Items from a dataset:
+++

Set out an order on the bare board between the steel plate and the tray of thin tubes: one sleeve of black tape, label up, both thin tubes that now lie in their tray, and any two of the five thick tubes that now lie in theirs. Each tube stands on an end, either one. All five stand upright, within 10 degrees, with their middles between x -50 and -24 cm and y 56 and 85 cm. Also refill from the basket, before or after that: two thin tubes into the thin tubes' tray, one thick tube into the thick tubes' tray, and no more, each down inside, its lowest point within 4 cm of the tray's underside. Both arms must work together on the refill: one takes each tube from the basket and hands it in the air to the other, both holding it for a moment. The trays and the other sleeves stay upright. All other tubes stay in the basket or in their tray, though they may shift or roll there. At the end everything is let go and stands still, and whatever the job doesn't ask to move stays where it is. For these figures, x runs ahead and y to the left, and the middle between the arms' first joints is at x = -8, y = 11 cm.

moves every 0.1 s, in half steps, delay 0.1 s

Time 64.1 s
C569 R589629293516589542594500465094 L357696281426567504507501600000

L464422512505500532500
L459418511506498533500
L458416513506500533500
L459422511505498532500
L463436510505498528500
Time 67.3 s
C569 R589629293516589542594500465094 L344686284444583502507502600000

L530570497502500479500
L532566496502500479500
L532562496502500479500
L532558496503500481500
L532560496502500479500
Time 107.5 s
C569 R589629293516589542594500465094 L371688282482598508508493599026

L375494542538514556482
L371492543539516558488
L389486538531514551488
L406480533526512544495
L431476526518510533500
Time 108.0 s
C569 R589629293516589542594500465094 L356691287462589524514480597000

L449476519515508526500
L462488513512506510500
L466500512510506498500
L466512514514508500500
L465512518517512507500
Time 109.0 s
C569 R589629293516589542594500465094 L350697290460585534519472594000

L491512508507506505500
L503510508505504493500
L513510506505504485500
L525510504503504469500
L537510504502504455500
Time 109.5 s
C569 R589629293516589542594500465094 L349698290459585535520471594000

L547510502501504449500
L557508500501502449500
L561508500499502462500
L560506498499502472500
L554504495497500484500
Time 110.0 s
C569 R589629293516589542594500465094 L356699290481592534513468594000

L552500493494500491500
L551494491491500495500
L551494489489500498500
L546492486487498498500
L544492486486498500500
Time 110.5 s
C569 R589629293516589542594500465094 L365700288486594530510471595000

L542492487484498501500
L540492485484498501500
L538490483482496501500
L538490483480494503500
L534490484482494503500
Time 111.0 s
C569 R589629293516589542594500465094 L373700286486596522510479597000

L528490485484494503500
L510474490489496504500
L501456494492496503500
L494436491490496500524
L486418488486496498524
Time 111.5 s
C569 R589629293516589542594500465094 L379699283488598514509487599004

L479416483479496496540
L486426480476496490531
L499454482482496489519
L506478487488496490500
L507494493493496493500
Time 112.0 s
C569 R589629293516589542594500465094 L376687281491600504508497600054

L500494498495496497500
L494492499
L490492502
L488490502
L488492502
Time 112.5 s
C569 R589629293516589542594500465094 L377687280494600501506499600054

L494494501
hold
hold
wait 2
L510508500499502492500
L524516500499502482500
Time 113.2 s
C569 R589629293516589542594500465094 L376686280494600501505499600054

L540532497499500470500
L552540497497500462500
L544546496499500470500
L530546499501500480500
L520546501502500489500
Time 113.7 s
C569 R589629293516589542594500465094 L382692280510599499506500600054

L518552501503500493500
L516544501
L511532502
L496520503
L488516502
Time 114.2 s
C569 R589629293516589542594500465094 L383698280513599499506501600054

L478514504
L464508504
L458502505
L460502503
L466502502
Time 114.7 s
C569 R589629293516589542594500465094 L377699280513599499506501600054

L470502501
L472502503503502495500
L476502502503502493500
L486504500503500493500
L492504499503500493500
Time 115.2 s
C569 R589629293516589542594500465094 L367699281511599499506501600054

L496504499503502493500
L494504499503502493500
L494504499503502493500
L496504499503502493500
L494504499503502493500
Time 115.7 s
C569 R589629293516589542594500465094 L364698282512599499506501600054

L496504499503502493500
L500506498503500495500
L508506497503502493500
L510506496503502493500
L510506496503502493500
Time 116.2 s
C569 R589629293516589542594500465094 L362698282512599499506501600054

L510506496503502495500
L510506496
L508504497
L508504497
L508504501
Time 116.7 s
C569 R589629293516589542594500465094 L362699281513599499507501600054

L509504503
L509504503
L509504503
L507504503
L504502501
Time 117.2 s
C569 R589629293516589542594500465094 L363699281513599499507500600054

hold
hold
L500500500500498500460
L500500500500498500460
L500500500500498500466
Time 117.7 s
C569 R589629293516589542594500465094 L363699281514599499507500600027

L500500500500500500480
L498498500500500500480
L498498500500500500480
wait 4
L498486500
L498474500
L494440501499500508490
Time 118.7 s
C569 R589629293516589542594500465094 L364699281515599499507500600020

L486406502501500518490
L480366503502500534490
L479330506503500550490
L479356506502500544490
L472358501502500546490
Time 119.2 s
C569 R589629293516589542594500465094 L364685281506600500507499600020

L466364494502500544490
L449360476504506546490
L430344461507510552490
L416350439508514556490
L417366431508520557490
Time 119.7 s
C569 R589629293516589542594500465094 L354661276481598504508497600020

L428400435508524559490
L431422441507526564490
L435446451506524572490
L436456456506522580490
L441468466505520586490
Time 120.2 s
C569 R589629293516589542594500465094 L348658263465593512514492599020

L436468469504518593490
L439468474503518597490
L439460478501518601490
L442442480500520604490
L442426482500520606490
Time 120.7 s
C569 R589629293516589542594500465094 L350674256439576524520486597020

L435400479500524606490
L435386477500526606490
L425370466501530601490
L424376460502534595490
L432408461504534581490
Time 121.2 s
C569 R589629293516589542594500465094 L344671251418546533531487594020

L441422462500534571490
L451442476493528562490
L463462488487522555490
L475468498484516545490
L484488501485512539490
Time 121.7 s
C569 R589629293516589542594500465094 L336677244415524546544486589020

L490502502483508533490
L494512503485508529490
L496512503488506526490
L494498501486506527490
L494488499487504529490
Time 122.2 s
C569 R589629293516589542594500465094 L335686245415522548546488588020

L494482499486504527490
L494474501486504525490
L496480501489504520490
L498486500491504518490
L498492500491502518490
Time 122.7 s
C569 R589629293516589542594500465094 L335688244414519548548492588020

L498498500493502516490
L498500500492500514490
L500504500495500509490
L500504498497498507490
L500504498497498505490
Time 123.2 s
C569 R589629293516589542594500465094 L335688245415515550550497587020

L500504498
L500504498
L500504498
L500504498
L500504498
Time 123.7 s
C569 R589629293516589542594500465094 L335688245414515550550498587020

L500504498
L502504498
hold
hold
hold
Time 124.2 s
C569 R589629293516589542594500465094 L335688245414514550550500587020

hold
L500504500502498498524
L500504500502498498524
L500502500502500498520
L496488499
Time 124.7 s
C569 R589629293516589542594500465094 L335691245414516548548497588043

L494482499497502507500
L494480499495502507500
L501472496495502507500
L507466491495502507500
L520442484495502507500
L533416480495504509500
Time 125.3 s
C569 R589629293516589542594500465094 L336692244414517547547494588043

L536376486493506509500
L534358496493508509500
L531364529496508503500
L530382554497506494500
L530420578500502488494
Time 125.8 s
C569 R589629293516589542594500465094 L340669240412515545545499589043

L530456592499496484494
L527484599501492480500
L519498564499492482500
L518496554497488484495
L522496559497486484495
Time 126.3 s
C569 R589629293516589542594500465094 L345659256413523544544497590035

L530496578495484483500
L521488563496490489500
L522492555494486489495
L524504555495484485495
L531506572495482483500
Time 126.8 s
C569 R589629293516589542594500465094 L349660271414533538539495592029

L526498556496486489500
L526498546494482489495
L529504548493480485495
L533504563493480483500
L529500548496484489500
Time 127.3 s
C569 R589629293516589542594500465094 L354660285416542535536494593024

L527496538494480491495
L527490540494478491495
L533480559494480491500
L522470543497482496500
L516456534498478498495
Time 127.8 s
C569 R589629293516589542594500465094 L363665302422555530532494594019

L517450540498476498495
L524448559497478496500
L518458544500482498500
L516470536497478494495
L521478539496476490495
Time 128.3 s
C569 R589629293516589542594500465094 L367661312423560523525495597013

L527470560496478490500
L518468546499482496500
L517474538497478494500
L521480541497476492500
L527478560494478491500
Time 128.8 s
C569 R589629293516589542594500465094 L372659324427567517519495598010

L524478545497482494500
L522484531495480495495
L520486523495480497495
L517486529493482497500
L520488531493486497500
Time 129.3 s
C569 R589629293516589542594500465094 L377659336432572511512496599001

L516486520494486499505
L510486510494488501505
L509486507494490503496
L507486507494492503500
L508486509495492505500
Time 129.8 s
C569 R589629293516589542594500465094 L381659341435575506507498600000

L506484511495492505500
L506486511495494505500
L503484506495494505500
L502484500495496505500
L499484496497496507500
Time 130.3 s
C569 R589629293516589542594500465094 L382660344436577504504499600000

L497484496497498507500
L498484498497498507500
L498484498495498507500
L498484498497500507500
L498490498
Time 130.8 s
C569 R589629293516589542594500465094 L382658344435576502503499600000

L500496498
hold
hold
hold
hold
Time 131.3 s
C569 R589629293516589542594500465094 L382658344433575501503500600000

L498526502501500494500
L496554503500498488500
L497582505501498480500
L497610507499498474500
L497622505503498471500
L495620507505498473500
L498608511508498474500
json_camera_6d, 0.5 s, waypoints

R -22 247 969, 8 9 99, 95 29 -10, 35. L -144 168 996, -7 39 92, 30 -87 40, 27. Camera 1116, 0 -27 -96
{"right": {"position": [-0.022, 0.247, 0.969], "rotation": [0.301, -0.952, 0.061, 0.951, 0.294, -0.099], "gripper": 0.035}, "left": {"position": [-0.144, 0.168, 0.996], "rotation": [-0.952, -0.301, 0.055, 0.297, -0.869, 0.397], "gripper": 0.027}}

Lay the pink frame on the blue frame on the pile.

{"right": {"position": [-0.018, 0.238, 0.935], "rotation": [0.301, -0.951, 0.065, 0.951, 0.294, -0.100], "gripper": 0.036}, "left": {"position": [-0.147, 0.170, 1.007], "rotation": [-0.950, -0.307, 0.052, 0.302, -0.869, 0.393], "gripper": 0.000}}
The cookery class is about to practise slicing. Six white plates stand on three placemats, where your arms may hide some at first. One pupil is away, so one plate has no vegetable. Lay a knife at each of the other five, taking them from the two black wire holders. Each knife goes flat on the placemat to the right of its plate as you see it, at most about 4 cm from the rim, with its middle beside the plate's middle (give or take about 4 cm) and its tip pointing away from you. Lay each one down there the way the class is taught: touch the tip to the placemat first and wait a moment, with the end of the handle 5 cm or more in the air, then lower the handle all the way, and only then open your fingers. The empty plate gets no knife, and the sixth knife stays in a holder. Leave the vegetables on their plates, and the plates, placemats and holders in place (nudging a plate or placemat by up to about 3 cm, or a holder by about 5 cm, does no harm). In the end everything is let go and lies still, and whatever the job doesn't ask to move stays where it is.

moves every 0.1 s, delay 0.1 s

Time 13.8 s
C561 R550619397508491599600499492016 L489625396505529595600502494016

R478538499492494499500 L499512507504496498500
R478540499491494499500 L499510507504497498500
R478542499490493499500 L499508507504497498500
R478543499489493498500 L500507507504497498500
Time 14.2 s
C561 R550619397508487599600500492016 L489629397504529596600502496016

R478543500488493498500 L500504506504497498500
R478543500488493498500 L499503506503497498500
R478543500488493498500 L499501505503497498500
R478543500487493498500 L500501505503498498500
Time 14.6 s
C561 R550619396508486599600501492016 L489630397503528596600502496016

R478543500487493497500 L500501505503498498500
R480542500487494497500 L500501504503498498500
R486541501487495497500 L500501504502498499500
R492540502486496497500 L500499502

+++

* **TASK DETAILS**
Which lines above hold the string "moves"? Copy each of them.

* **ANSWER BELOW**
moves every 0.1 s, in half steps, delay 0.1 s
moves every 0.1 s, delay 0.1 s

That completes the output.